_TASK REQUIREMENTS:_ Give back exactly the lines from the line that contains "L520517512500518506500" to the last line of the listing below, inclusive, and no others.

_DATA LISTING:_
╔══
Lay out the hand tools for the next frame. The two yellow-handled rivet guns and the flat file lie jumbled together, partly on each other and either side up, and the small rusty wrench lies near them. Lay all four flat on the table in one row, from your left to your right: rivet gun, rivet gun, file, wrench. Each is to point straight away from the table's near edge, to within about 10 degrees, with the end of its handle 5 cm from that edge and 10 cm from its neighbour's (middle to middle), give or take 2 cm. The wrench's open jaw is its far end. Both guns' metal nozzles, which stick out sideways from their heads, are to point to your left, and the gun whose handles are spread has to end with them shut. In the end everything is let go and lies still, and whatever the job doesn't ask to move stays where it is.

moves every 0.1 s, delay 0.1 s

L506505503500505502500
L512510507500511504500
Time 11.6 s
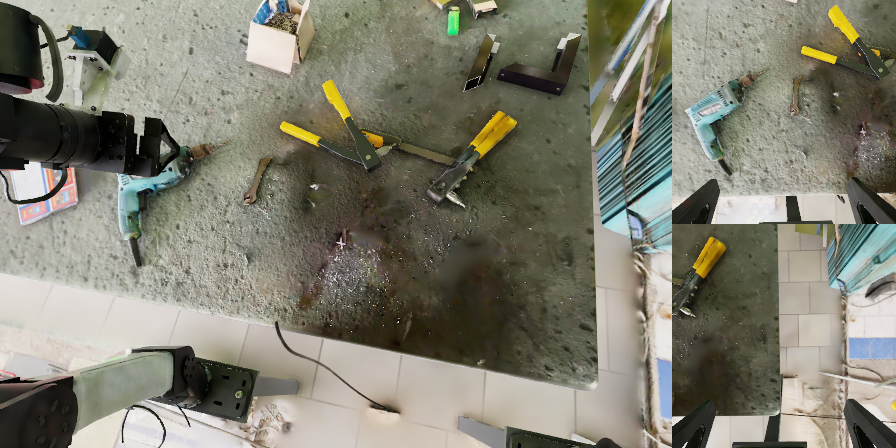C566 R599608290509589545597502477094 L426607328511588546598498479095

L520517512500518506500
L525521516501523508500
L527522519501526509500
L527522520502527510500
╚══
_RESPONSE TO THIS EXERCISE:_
L520517512500518506500
L525521516501523508500
L527522519501526509500
L527522520502527510500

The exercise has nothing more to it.